The Integrated Smart Identification Cards (e-ID) will be rolled out in July, according to Pascal Nyamulinda, the director-general of the National Identification Agency (NIDA).
The Integrated Smart Identification Cards (e-ID) will be rolled out in July, according to Pascal Nyamulinda, the director-general of the National Identification Agency (NIDA).
Nyamulinda said this, yesterday, at the ID4Africa conference in Kigali while giving a presentation about Rwanda’s vision and roadmap for integrating civil registration with identity documents.
The three-day meeting is the Second Annual Government Meeting of the ID4Africa Movement and it has brought together over 600 delegates from African countries and beyond.
According to Nyamulinda, the ID will be a java card with an inbuilt 64 kilobyte chip able to contain health insurance and driving licence, among other needful documents, making users able to access various services by the use of a single card.
This is part of the Government efforts to integrate different public and private institutions with the national ID system.
While opening the meeting, Francis Kaboneka, the minister for local government, said the identification systems of African countries will keep improving to cover various aspects.
"With the commitment of the governments, development agencies, IT solution providers and domain experts, Africa will run from the old civil and identification systems to implement modern IT schemes and invented applications such as the use of identity in social protection, healthcare, mobile payments,” said Kaboneka.
Rwanda has made significant strides in its identity ecosystem.
Among these, a national population register covering over 95 per cent of the population is in place, 2.3 to 2.5 million households (the entire population) are registered in the unified social stratification register (Ubudehe), online identity verification services are already in place, and the cost of the mandatory NID are the lowest in Africa (under 1 dollar).

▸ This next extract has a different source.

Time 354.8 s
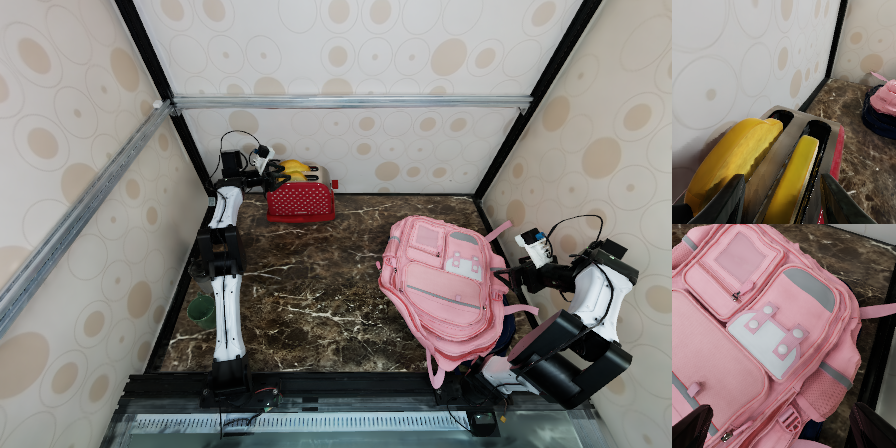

Kaboneka said registration and identification of the citizens empowers them to exercise their rights and to access services.
He added that it is in line with the UN Sustainable Development Goals, specifically goal 6.9, which calls on each nation to provide legal identity for all, including birth certificate and other civil registration services, by 2030.
The first day of the forum looked at the role of identification systems in development, challenges faced and solutions featuring presentations from experts from different international organisations.
Today, the forum will, among other issues, focus on the significance of creating a single identity management policy covering both civil registration and national identification, building trust in the ID issuance process and preventing forgery, protecting legal rights and privacy of personal information in ID systems.